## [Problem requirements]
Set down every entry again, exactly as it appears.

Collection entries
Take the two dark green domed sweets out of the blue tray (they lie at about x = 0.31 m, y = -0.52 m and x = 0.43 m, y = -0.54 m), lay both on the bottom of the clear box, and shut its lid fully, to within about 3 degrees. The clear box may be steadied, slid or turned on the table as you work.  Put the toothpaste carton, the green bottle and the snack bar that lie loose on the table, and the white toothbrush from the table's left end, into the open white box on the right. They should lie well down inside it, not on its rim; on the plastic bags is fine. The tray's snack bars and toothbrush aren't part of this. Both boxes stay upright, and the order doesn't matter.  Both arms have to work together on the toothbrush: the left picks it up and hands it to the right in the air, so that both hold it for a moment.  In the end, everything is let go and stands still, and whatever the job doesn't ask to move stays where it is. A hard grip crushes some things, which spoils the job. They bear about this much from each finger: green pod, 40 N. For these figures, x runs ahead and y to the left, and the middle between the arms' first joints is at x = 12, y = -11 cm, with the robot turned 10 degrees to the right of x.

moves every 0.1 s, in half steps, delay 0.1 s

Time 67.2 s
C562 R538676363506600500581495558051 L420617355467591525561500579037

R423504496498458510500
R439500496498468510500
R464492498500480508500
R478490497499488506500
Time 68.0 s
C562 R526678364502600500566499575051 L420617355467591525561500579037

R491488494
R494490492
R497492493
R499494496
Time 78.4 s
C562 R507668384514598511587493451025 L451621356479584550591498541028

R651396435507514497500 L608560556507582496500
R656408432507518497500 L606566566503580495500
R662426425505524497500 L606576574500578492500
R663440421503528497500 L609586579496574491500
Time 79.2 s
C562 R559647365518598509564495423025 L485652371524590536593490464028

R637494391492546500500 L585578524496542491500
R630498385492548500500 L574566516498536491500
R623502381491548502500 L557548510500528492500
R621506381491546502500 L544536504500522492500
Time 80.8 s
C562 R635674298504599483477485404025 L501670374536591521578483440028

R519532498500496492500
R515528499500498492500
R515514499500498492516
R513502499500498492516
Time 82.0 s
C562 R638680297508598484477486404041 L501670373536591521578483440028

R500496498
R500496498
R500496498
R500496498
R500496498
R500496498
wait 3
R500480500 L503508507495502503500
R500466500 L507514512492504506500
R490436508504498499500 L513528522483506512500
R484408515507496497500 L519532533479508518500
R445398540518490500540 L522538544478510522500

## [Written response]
Take the two dark green domed sweets out of the blue tray (they lie at about x = 0.31 m, y = -0.52 m and x = 0.43 m, y = -0.54 m), lay both on the bottom of the clear box, and shut its lid fully, to within about 3 degrees. The clear box may be steadied, slid or turned on the table as you work.  Put the toothpaste carton, the green bottle and the snack bar that lie loose on the table, and the white toothbrush from the table's left end, into the open white box on the right. They should lie well down inside it, not on its rim; on the plastic bags is fine. The tray's snack bars and toothbrush aren't part of this. Both boxes stay upright, and the order doesn't matter.  Both arms have to work together on the toothbrush: the left picks it up and hands it to the right in the air, so that both hold it for a moment.  In the end, everything is let go and stands still, and whatever the job doesn't ask to move stays where it is. A hard grip crushes some things, which spoils the job. They bear about this much from each finger: green pod, 40 N. For these figures, x runs ahead and y to the left, and the middle between the arms' first joints is at x = 12, y = -11 cm, with the robot turned 10 degrees to the right of x.

moves every 0.1 s, in half steps, delay 0.1 s

Time 67.2 s
C562 R538676363506600500581495558051 L420617355467591525561500579037

R423504496498458510500
R439500496498468510500
R464492498500480508500
R478490497499488506500
Time 68.0 s
C562 R526678364502600500566499575051 L420617355467591525561500579037

R491488494
R494490492
R497492493
R499494496
Time 78.4 s
C562 R507668384514598511587493451025 L451621356479584550591498541028

R651396435507514497500 L608560556507582496500
R656408432507518497500 L606566566503580495500
R662426425505524497500 L606576574500578492500
R663440421503528497500 L609586579496574491500
Time 79.2 s
C562 R559647365518598509564495423025 L485652371524590536593490464028

R637494391492546500500 L585578524496542491500
R630498385492548500500 L574566516498536491500
R623502381491548502500 L557548510500528492500
R621506381491546502500 L544536504500522492500
Time 80.8 s
C562 R635674298504599483477485404025 L501670374536591521578483440028

R519532498500496492500
R515528499500498492500
R515514499500498492516
R513502499500498492516
Time 82.0 s
C562 R638680297508598484477486404041 L501670373536591521578483440028

R500496498
R500496498
R500496498
R500496498
R500496498
R500496498
wait 3
R500480500 L503508507495502503500
R500466500 L507514512492504506500
R490436508504498499500 L513528522483506512500
R484408515507496497500 L519532533479508518500
R445398540518490500540 L522538544478510522500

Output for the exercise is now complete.